Ever since its acquisition 15 years ago by Sheikh Mansour bin Zayed al Nahyan, a powerful member of the ruling family of Abu Dhabi, Manchester City Football Club has been the Future.
City has spent billions of dollars to become one of the world’s biggest soccer clubs, but its greatest innovations have come off the field. Although Mansour purchased the club through his private investment fund, the team’s management and finances are inseparable from the political and financial apparatus of Abu Dhabi and the United Arab Emirates, and it offered a model that Qatar (Paris St.-Germain) and Saudi Arabia (Newcastle United) have since followed. Then there was the club structure itself—Mansour didn’t just buy one team; he acquired a dozen clubs on five continents, pioneering an age of consolidation in which local teams are increasingly mere spokes in multi-club conglomerates. And City helped change the way soccer was financed, by selling a major stake in the club to private-equity investors. The Silicon Valley firm Silver Lake now owns 18 percent of City Football Group. (At the same time, the Abu Dhabi sovereign wealth fund has invested billions in Silver Lake.) As I wrote for the magazine last year, oil money, PE, and economic concentration have remade the world’s most popular sport over the last decade-and-a-half. City has been at the vanguard of soccer’s transformation.

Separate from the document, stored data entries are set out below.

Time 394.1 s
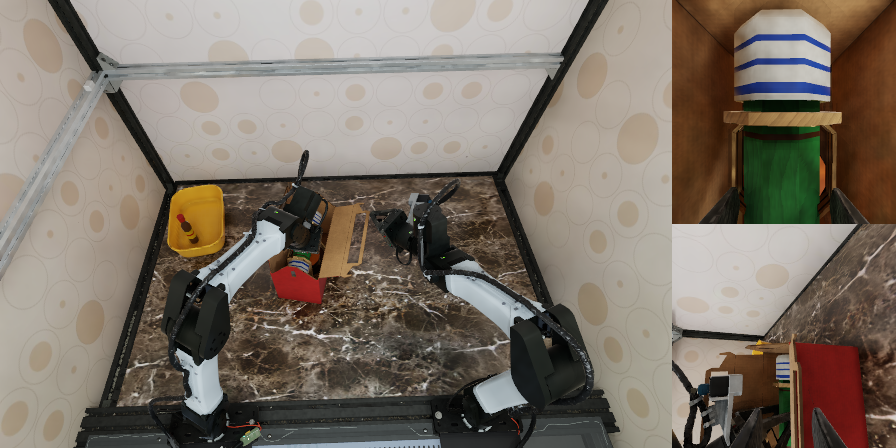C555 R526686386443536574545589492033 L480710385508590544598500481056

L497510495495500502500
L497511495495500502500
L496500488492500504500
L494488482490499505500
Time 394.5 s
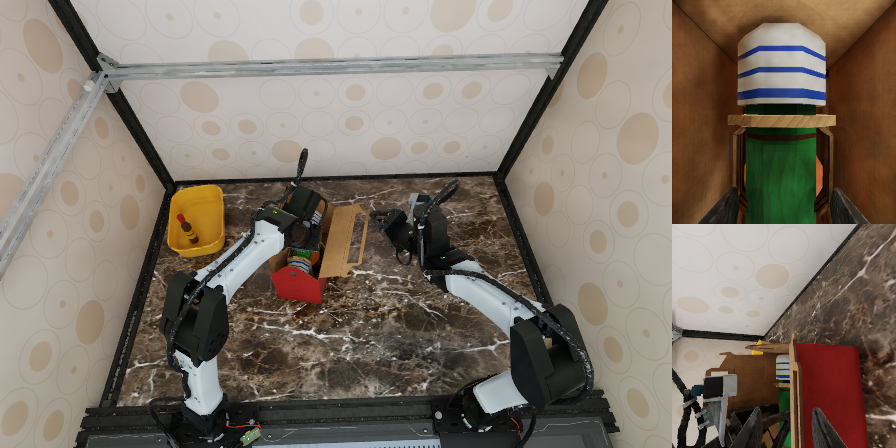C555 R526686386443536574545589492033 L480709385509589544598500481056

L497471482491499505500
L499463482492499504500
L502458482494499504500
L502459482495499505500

But on Monday, that all-conquering business model ran into a wall. The English Premier League, in which City’s men’s team competes, charged the club with more than a hundred rules violations dating back more than a decade. If an independent commission finds City guilty, the club could be docked points in the standings (ruling them out of a title chase this season), stripped of previous trophies, or even kicked out of the league entirely. It’s a moment of reckoning for soccer’s Gilded Age.
The list of alleged transgressions is extensive. The league accused the club of failing to let investigators properly examine its financials. It alleged that the club had kept some of its expenditures off the books by paying a manager via another club Mansour also happened to own. And City allegedly inflated the value of sponsorship deals from UAE-based companies to circumvent rules governing how much money owners can inject into their team. That last one sounds kind of boring, but it’s really the heart of the matter, given that we’re talking about a multi-national entity that now has major private-equity backing. Just last month, Deloitte announced that City had the highest revenues of any soccer club in the world. If an owner who’s effectively a proxy for a nation-state can tap into unlimited funds in such a manner, it challenges the legitimacy of the sport’s entire financial structure.
City, which has denied any wrongdoing, issued a statement saying that “it welcomes the review of this matter by an independent Commission, to impartially consider the comprehensive body of irrefutable evidence that exists in support of its position.”
Club statement
— Manchester City (@ManCity) February 6, 2023
The current fight dates back to 2018, when Der Spiegel published a sweeping expose of Manchester City’s finances based on a trove of documents obtained by a Portuguese hacker—soccer’s version of Wikileaks. The leaks were a glimpse not just at City’s books, but its theory of power. In one leaked exchange, as reported by The Guardian, a lawyer for the club recounted its chairman’s assertion that rather than pay a fine to UEFA, the sport’s European governing body, for exceeding spending limits, “He would rather spend 30 million on the 50 best lawyers in the world to sue [UEFA] for the next 10 years.” Being able to spend with impunity was a principle worth going to the mattresses over.
Based on those leaks, UEFA banned the club in 2020 from competing in the continent’s most lucrative competition, the Champions League, for two seasons. City appealed the decision and managed to get the penalty thrown out by the Court of Arbitration for Sport (the preeminent adjudication panel for international athletics). CAS concluded that there “was a legitimate basis to prosecute MCFC,” but accepted the club’s argument that the statute of limitations had passed. The Premier League, though, has no such statute of limitations. The Monday announcement is sort of the sporting equivalent of someone being pardoned by Donald Trump only to get indicted by Tish James.
The current, plutocratic era of European men’s soccer has been defined by a kind of regulatory capture. In sports as in all else, the biggest clubs can afford to pay fines or expensive lawyers to keep doing business as they please. What’s $10 million if you’re a nation state? In threatening to hold the club to account for alleged transgressions by going after the one thing Manchester City treasures about all else—the image and prestige it bought—the Premier League is trying to regain some control over the sport’s growth, and send a message about who’s in charge. But if the favorite club of Abu Dhabi manages to wriggle its way out of this jam, it just might send a different signal instead.